Finding Her Voice
Trigger Warning: This article contains information about suicide which may be triggering to some.
Gizelle de Guzman admits she was in denial for a long time when she was first diagnosed with post-traumatic stress disorder (PTSD). It was not because she associated PTSD with first responders or military personnel. She just did not want to be classified as a person living with mental illness.
"But the more I thought about the diagnosis, the more it made sense, given the symptoms and the feelings I was going through," says Gizelle, an Automotive Service and Repair student at Akerley Campus. "I gradually realized that your mental illness does not make you who you are. What defines you is how you handle the struggles that you go through in life."
Ambassador and ally
If that is the case, then Gizelle has defined herself as a mental health ambassador and ally. She regularly volunteers with the Canadian Mental Health Association's events and initiatives, such as its community coffee house series. She participated in the Mental Health Foundation's 2019 Nocturne exhibit about PTSD and its 2019 Models for Mental Health event, which raised funds for Seeds of Success at Northwood. And she is regularly asked to speak about issues related to mental wellness at events such as WE Day Atlantic Canada.
"I don't get nervous sharing my story," she says. "I get super excited – not just because it makes me feel better to talk about it – but also because I get to connect with people who have similar struggles and build support networks so we can stay in touch and mentor each other when we need help."
Originally from the Philippines, Gizelle experienced several traumatic incidents, including the death of her mother and bullying early in life when her family moved to a small town in Alberta. "I had my first suicide attempt when I was in grade nine," she recalls. "That's when I realized that mental health is important and everyone is affected, in part because I was exposed to other kids my age who were dealing with the same thing."
‘You are not alone.’
It was during her recovery that Gizelle found her voice as a mental wellness advocate, not just because the hospital approached her to help raise public awareness, but also through her participation in music therapy. "I always loved music and was writing songs before my diagnosis, but it became a way for me to process my feelings," she says. "Eventually, I realized I could use my songs to help people work through their struggles and let them know they are not alone, so it's a win-win for me."
Gizelle continues to look for ways to share her experiences and help others in need, particularly at NSCC. "I am excited to be participating in the Mental Wellness campaign here and am thinking about ways to help like presentations or bringing in a therapy dog," Gizelle says. "There is a real commitment to diversity and inclusion here, and I'm looking forward to engaging everyone across the College on this important issue."

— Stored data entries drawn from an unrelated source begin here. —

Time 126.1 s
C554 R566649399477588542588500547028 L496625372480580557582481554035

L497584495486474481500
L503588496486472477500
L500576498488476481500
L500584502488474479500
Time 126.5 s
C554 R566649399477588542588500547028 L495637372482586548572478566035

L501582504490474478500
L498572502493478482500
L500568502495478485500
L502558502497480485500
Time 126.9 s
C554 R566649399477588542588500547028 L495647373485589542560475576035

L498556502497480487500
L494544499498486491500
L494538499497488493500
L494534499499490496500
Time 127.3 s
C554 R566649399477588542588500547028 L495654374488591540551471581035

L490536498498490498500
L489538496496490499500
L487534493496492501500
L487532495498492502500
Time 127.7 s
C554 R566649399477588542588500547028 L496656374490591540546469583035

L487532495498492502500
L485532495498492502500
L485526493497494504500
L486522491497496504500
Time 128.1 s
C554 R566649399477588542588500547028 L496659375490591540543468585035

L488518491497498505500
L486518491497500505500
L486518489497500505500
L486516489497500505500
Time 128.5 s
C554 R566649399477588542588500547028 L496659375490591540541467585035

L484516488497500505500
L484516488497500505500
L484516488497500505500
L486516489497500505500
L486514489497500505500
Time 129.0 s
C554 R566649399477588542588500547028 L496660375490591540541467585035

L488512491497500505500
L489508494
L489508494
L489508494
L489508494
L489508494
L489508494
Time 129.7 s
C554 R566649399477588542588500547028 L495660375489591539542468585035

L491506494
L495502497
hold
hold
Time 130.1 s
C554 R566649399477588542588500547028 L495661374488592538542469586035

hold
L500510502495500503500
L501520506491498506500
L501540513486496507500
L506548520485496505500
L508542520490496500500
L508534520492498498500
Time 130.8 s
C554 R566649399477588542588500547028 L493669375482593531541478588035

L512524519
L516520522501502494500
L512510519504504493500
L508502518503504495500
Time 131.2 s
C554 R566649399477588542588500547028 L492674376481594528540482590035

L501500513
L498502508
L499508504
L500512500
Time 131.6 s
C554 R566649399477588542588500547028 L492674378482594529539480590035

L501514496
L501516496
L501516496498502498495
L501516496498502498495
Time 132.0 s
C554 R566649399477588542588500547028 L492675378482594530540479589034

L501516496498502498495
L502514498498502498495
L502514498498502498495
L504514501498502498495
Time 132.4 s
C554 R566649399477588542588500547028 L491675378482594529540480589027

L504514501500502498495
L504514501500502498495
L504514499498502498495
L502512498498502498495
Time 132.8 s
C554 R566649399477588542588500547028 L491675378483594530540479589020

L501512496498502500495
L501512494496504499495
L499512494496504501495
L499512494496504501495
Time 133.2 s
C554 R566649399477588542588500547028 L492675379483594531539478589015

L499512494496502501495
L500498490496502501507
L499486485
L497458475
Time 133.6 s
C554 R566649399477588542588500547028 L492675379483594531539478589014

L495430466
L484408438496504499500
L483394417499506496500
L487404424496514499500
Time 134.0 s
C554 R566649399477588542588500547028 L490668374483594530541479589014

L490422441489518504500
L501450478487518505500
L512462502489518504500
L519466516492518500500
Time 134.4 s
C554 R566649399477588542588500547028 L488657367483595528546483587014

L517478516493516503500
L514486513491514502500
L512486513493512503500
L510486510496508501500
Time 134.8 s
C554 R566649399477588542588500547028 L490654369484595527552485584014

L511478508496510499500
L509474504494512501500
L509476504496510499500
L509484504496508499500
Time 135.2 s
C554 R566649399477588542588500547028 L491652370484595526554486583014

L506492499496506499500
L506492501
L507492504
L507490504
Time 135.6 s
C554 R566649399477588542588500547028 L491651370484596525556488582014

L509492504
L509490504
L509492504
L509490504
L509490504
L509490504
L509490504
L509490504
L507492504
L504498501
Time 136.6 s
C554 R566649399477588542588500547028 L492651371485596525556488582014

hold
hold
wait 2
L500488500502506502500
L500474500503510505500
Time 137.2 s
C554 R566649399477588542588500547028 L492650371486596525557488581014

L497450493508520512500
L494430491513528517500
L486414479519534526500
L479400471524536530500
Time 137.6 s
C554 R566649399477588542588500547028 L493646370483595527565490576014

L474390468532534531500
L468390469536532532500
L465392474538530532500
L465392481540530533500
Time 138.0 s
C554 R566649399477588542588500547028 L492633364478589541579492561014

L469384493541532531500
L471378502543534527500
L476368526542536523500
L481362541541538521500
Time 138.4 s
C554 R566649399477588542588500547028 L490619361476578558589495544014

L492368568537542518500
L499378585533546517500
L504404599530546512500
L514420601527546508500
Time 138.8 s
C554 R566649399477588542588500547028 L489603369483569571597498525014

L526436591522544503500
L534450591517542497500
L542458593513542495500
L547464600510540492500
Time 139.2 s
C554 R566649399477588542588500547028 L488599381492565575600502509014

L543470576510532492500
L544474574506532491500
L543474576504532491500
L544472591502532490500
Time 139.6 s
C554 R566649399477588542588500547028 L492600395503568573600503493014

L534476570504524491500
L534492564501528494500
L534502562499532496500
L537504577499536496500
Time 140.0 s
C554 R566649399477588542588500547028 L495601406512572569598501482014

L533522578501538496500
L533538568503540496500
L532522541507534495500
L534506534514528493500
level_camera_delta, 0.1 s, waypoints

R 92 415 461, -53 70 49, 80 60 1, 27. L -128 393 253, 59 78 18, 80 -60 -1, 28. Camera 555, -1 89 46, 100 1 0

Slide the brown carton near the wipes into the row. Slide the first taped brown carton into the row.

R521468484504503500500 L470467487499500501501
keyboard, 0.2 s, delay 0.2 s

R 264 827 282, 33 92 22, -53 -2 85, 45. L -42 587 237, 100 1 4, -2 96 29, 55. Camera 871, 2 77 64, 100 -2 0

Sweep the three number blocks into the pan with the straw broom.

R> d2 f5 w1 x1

NOTE: If you are concerned about your own or someone else's safety, there are community supports available to you:
- Mental Health Crisis Line (1-888-429-8167) provides 24/7 telephone crisis intervention and support
- Nova Scotia 211 helps you find a community or social service in your area
- SANE – 811 can put you in touch with the nearest Sexual Assault Nurse Examiner Program (SANE)
If you are an NSCC student, there is additional support available through the College. You can see a Student Services counsellor at your campus or access the Good2Talk helpline 24/7 at 1-833-292-3698. The service, available to Nova Scotia post-secondary students, offers access to qualified counsellors for support around a variety of topics.